Michael Higgins - Analyst
Yeah. I'll just add in my color on this, is with proper phage identification and approach to the site of infection, which you've got here with this delivery system, it does happen pretty quickly. So I don't know if we're going to see that much of a difference here. But what we'll see over time, obviously.
In February, you mentioned possible changes to Part 2. Are there any there? And then at what points during Part 2 are you collecting the samples? Thanks.
Jonathan Solomon - CEO & Board Member
Sure. So, so far, so good. I think we're proceeding as planned. Patient enrollment is going very well. I think there is broad appreciation in the community of the data that we had in Part 1. And in general, I think the potential of phage therapy. So we're keeping our guidance to as planned with data in the third quarter.
Michael Higgins - Analyst
At what points during the Part 2 do you collect sort of samples? Obviously, baseline, but then how often and what points after that?

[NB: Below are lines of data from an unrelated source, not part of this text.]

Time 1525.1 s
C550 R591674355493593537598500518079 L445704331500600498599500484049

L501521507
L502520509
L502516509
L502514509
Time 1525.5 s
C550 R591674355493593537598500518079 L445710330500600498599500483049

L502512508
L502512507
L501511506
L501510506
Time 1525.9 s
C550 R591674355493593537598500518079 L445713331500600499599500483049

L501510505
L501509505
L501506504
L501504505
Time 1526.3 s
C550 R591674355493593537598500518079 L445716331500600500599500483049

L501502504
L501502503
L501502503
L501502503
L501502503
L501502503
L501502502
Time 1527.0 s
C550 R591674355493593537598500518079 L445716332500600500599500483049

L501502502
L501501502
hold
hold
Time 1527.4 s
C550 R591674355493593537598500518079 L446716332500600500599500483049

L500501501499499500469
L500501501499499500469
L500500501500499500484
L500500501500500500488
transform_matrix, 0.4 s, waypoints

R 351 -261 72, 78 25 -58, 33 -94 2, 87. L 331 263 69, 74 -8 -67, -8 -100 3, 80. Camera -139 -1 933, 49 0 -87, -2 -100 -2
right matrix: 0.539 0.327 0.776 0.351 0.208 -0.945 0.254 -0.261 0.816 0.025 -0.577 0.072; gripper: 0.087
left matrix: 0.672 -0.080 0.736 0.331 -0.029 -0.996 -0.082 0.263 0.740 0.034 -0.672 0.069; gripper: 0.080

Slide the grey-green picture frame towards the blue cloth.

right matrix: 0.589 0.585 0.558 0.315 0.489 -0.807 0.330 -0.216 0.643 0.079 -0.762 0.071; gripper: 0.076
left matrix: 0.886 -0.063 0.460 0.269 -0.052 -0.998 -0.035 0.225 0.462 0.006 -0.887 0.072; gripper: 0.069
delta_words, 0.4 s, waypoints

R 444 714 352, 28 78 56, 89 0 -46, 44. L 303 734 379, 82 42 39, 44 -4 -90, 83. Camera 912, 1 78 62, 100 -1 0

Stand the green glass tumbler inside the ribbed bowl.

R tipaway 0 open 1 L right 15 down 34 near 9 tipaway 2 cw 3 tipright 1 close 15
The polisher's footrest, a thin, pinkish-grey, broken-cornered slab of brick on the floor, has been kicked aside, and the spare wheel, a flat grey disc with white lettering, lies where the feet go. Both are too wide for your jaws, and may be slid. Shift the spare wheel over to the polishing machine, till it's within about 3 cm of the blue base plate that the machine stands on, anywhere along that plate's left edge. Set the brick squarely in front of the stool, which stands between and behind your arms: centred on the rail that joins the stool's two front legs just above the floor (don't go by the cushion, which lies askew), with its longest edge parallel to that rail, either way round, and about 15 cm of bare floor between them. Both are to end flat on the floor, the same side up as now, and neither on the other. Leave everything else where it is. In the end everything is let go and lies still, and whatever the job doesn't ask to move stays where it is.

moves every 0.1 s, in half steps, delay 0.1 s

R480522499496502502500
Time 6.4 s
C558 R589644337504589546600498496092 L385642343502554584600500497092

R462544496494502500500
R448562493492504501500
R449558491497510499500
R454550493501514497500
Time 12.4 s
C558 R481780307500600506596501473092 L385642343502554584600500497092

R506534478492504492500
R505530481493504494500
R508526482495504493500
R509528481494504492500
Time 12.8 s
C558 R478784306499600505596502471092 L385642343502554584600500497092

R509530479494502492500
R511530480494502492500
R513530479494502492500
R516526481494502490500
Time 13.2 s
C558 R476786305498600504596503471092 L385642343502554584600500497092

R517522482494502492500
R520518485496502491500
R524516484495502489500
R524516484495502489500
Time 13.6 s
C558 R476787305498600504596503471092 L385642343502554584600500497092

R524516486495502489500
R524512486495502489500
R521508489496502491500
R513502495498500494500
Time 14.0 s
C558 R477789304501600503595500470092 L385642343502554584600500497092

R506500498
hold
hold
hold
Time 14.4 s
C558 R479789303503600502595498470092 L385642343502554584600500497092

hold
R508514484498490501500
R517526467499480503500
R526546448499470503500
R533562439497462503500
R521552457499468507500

Jonathan Solomon - CEO & Board Member
So we had -- it's a 10-day dosing so we do before and after treatment, and then do a week after treatment at 28 days after treatment. And then a longer duration after that, like a follow-up. We're mandated to have like a phone call it six months later after treatment.
Michael Higgins - Analyst
Okay. So then during the 10 days, there's no additional samples collected, just baseline and data, correct?
Jonathan Solomon - CEO & Board Member
Correct. I think we're also on -- let me be correct. I think we're also looking -- in terms of comparability, we're looking at day four as well, just kind of benchmark the Part 1.
Michael Higgins - Analyst
Okay. Appreciate all the feedback. Thanks, guys.
Jonathan Solomon - CEO & Board Member
Always a pleasure.
Operator
Thank you. There are no further questions at this time. I would now like to hand the call back over to Jonathan Solomon for any closing remarks.
Jonathan Solomon - CEO & Board Member
Thank you. So I just wanted to thank you all for taking your time this morning and wish you all a good day and good luck to us all. Thank you.
Operator
Thank you. This does conclude today's teleconference. We appreciate your participation. You may disconnect your lines at this time and enjoy the rest of your day.